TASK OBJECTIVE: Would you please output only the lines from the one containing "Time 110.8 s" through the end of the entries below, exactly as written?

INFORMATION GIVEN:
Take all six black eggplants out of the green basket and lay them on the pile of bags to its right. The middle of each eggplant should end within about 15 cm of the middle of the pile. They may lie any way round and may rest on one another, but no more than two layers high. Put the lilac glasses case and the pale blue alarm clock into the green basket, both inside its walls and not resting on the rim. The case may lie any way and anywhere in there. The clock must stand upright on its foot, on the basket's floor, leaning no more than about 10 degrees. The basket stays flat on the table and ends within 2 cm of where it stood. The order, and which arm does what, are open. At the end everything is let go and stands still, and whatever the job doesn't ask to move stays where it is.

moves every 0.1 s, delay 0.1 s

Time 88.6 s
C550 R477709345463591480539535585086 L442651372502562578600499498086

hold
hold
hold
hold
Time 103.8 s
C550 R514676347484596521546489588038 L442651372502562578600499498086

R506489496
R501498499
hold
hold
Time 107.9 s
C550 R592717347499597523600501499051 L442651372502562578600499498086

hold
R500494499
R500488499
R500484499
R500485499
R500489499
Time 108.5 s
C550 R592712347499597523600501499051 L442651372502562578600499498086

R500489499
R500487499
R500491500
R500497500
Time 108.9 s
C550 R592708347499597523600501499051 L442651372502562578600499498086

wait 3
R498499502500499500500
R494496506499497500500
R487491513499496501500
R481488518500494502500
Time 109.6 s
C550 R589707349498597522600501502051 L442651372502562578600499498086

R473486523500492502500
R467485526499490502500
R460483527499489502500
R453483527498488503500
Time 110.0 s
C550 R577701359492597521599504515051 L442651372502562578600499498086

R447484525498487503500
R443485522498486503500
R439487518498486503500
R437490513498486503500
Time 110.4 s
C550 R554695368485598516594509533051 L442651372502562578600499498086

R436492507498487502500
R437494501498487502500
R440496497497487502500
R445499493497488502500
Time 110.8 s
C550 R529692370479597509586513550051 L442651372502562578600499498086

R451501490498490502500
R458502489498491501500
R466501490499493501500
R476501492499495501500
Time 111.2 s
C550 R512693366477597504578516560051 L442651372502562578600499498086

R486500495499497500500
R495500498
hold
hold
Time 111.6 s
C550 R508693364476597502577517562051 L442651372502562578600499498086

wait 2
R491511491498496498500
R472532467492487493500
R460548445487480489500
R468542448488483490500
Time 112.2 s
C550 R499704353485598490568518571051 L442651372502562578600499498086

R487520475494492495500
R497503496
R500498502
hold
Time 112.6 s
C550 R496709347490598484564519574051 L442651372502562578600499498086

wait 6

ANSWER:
Time 110.8 s
C550 R529692370479597509586513550051 L442651372502562578600499498086

R451501490498490502500
R458502489498491501500
R466501490499493501500
R476501492499495501500
Time 111.2 s
C550 R512693366477597504578516560051 L442651372502562578600499498086

R486500495499497500500
R495500498
hold
hold
Time 111.6 s
C550 R508693364476597502577517562051 L442651372502562578600499498086

wait 2
R491511491498496498500
R472532467492487493500
R460548445487480489500
R468542448488483490500
Time 112.2 s
C550 R499704353485598490568518571051 L442651372502562578600499498086

R487520475494492495500
R497503496
R500498502
hold
Time 112.6 s
C550 R496709347490598484564519574051 L442651372502562578600499498086

wait 6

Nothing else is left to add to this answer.